Shawn – well done again and keep up the good work. I am a Packers fan first, and a Brett Favre fan second. It has always been that way, even when our QB wore #15. Over the years “we” gave Brett almost enough money, not only in contract salary, but also in product endorsements, that he could almost buy an NFL franchise. My opinion is that he started to believe that he was the most important part of the franchise. He wanted to be starting QB, head coach, and GM. He wanted the Packers to be HIS fantasy football team and he was not happy when reality happened in the summer of 2008. The Green & Gold civil war was at its peak. A player who was on the roster for less than 17% of the history of the franchise was tearing it apart. Also, remember that that percentage value keeps going down every year and it becomes 15% when the Packers celebrate their centennial in a few years. I think that the rift between Packers fans and Brett fans is easy to explain – many of the Brett fans are not old enough to remember: Hunter, Tagge, Del Gaizo, Hadl, Concannon, ….. Majkowski. Brett started every game for 15+ seasons. Packers fans got spoiled. There were about 15 different starters in the 15+ previous seasons. Does anybody remember Don Milan? He had one of those starts.
I agree with Russ’ analysis of certain fans – they really will not like what happens in part 3.
Shawn, great piece. Fascinating break down of the saga and how it unfolded. Any details on what was said during the 5 1/2 hour meeting on 4 Aug 2008 between Mike McCarthy and Brett Favre?
Not much.
Basically, all of our info regarding any of these meetings or events come from Brett or friends or family that he talked to.

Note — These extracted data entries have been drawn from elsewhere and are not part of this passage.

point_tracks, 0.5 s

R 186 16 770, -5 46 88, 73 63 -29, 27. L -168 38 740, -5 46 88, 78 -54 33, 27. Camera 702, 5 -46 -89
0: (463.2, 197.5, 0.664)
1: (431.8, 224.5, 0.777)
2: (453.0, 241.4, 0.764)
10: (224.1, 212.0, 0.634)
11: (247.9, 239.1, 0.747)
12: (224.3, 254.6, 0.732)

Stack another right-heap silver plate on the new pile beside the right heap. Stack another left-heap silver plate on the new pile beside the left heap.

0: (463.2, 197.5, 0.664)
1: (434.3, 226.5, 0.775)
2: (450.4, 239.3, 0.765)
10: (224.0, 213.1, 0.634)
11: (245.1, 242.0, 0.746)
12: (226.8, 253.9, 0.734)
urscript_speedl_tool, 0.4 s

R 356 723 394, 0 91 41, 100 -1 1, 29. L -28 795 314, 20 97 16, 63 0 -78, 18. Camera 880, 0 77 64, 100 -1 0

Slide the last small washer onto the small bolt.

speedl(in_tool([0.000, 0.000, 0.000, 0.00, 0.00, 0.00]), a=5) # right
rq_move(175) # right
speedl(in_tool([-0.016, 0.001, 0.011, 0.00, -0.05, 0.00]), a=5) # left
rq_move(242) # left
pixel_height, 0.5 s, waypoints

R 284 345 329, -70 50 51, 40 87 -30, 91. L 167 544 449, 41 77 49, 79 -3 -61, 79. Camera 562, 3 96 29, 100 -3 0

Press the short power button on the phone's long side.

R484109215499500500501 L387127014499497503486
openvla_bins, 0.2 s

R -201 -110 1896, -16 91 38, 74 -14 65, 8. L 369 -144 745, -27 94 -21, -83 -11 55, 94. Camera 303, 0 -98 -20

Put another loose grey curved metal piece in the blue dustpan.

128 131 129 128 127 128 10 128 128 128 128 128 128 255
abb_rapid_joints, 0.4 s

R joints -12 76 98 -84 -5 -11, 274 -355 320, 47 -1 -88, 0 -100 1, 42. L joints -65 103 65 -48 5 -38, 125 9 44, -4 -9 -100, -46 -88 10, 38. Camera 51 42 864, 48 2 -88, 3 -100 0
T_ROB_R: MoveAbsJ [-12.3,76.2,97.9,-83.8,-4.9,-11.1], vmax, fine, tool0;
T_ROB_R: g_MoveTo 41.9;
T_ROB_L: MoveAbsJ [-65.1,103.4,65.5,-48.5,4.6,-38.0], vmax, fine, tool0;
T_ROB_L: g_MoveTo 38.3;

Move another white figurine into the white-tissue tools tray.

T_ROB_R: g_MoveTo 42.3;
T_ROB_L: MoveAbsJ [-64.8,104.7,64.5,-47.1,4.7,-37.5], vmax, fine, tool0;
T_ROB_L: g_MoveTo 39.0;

Give the Packers credit. They were not comfortable relaying such conversations to the media or essentially speaking for Brett. When being grilled by the media afterwards, McCarthy mostly only spoke in generalizations regarding what they talked about. McCarthy could have easily just said, “Hey, look, Brett didn’t want to be here.” But he didn’t. He took care not to make Brett look bad, even after he was traded.
That makes it ironic that Brett had these issues, basically just two that he often repeated, with “stories” that he blamed the Packers for releasing to make him look bad. I don’t know of any evidence that the organization had anything to do with either the aborted visit story or the tampering case. As tightlipped as the organization was, it isn’t like they were likely to release details. The details of those events were either made up or leaked by people who Brett had actually spoken with.
The best insight to what McCarthy and Brett talked about in that meeting comes from Brett’s interview with Wendy Nix the following day. I relayed some of that interview in this story. You can read the rest by going to Brett Favre’s website and going to date of the interview, which I cited in this post.
We love you #4!!!
wow he said, she said, they said, they all have a version of what went down. and we may never know the full story, but he gave packer fans many great memories. now we have the same packers, just different men in the same uniforms. pull for the team, and remember, all people can be replaced. GO PACK GO
Great article. I had forgotten why I was so upset with Favre. As this article points out, the big dogs from the Packers were willing to go to see Favre BEFORE the draft to find out what he wanted to do. When Favre said no, cancelled the meeting and stay retired, the Packers HAD to make decisions based on ARod as their starting QB. Once the draft was competed, it was too late for Favre tp pull a Lassie and say he wanted to come home.
Fast forward, everything worked out fine for GB and ARod, not so much for Favre. Yes, Favre had a great year (one) with the Vikes, beat us twice, and would have been in the SB instead of NO if he hadn’t thrown one of his classsic, totally unnecessary interceptions. Bye bye Brett – and congratulations on alienating a huge part of Packerdom that worshipped you.
The REAL here here is Rodgers. To put up with so much noise, and still end up with an MVP, SB Ring, and SB MVP had to be sweet. He is worth every penny of his $110 million, and has forgotten more about classiness than Favre will ever remember.